Question

Salmon indices differences

0

Entering edit mode

12 months ago

enee ▴ 20

I am trying to run Salmon locally on prostate cancer samples, and I used this command: salmon quant -i data/2230c535660fb4774114bfa966a62f823fdb6d21acf138d4/salmon_sa_index/default -l A -1 SRR21898893_1.fastq.gz -2 SRR21898893_2.fastq.gz --validateMappings --gcBias -o transcripts_quant

I downloaded the pre-built versions of the partial decoy (salmon_partial_sa_index) and full decoy (salmon_sa_index) indices from on refgenie following the Salmon documentation.

I tried first running the command with the full decoy index getting the error: Exception : [std::bad_alloc] probably due to a memory problem (my macbook has 16GB and the salmon_sa_index weighs 18GB) and then running the command with the partial decoy index getting my counts successfully.

My question is, what exactly is the difference and how much do the results differ using the two indexes? Also, what flags should I use besides -gcc?

salmon RNAseq index refgenie decoy • 590 views

ADD COMMENT • link updated 12 months ago by ATpoint 85k • written 12 months ago by enee ▴ 20

score 0 · Answer 1 · 2023-11-30

In theory the full genome decoy is the best since it includes the entire genome, hence decoying potential spurious mappings due to DNA contamination. That is in simple terms, when you only map to the transcriptome but have DNA contamination salmon might incirrectly map it to the transcriptome, while with full genome decoy it will know that it better matches to a genomic DNA region and removes it, not falsely counting it as a transcript count.

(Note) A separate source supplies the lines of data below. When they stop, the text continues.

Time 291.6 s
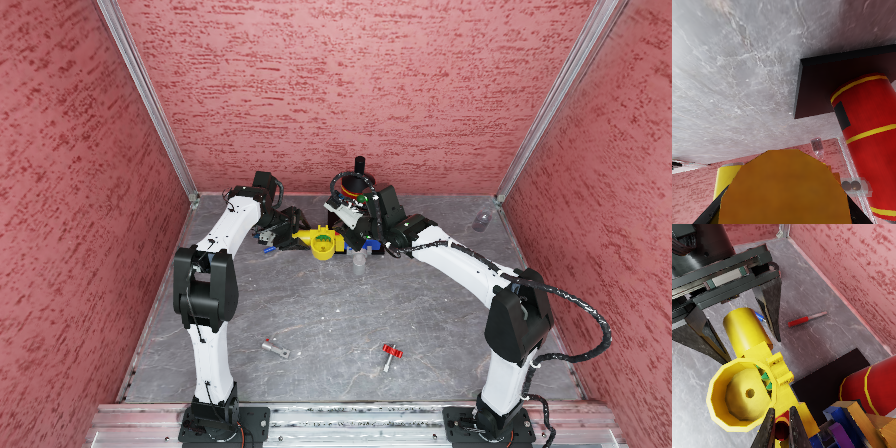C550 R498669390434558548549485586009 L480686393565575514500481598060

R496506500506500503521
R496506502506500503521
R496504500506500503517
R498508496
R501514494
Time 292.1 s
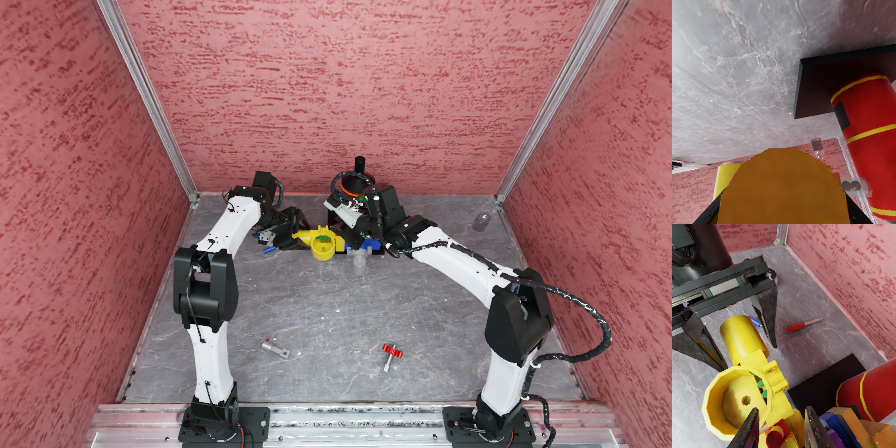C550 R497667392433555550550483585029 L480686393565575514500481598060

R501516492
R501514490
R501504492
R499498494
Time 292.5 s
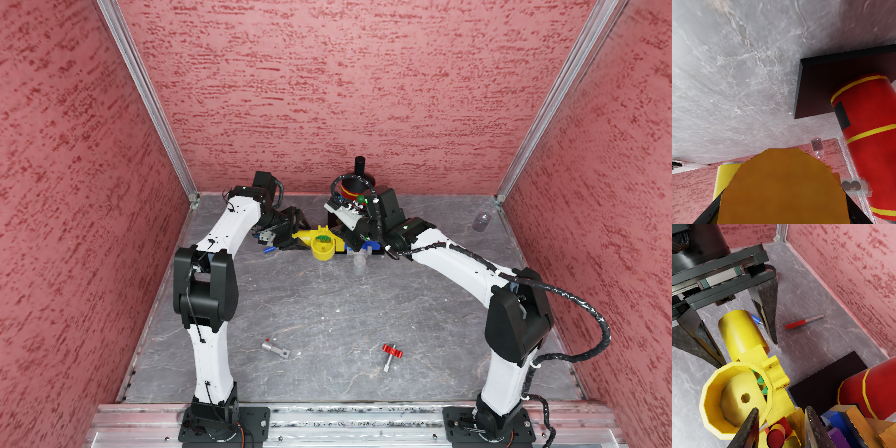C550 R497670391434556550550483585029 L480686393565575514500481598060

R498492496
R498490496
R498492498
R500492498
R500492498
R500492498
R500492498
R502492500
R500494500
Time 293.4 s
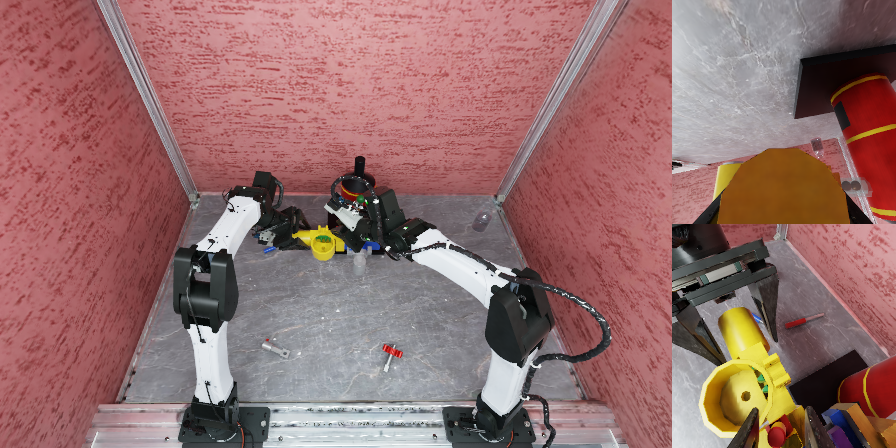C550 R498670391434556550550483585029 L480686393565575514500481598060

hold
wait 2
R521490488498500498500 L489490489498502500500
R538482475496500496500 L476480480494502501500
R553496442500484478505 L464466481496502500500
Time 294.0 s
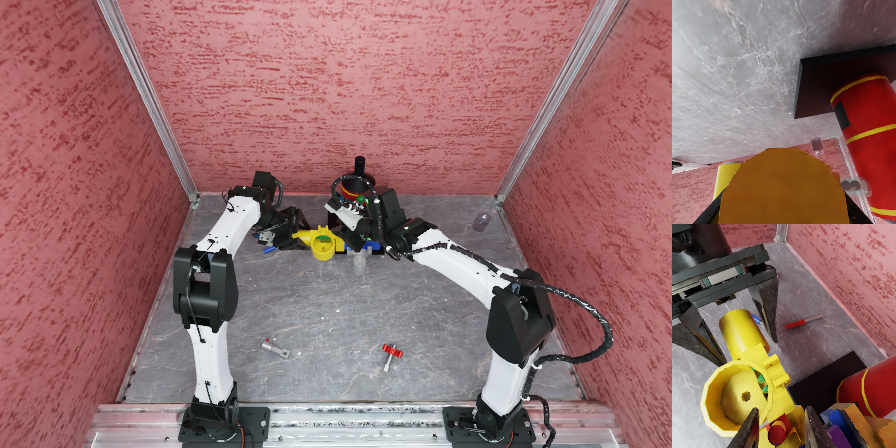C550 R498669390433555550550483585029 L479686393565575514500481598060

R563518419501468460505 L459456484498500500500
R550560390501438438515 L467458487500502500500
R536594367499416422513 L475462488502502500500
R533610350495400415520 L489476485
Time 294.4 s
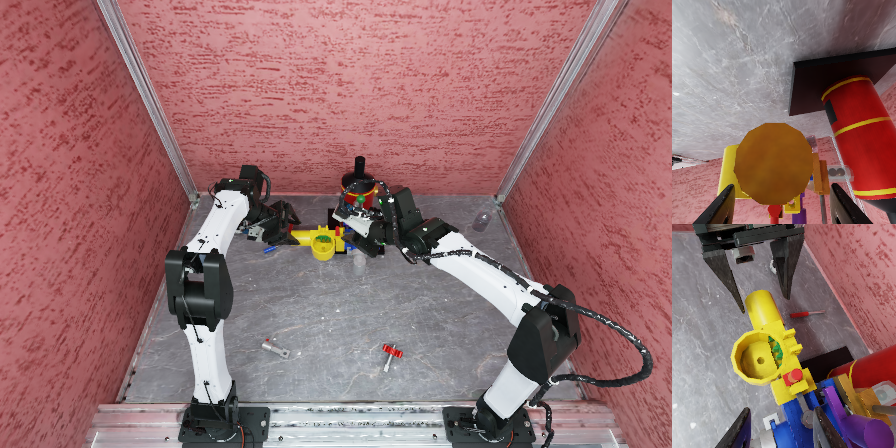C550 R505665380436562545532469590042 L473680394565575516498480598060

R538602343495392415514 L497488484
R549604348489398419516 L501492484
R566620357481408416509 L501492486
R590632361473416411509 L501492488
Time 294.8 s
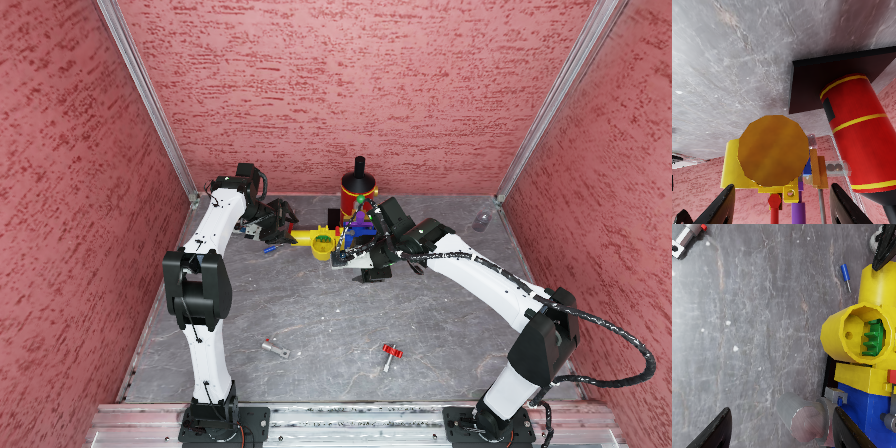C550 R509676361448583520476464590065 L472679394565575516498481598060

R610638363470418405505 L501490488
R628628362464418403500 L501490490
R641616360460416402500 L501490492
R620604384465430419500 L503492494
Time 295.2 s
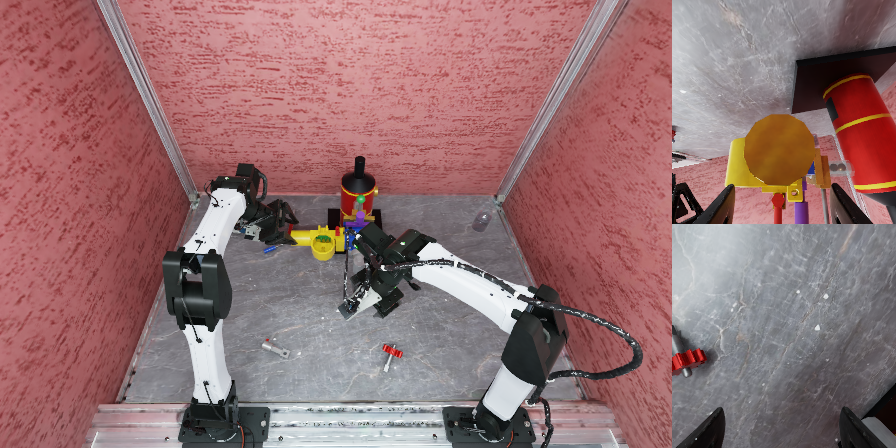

The partial index (in theory) is very similar. For this index one first runs a tool that identifies similarities between transcript sequences (exons) and genome sequences and then only includes regions into the index that have somewhat a sequence similarity between exon and genome. The idea is that salmon would only incorrectly quantify a DNA read against a transcript if the sequences are somewhat similar. That way the index is much smaller than including the entire genome. Results compared to full genome should be very similar.

Then there is the index with only the transcriptome, which then lacks the benefits of what I describe above. As always with these things, it's mainly a theoretical issue because we usually lack solid ground truth to convincingly do benchmarking.

I personally always do full genome decoy because I have the computational resources to never care about CPUs and memory restrictions. If you only have that MacBook then go with the partial decoy index. Results should really be very similar beyond that you would notice it.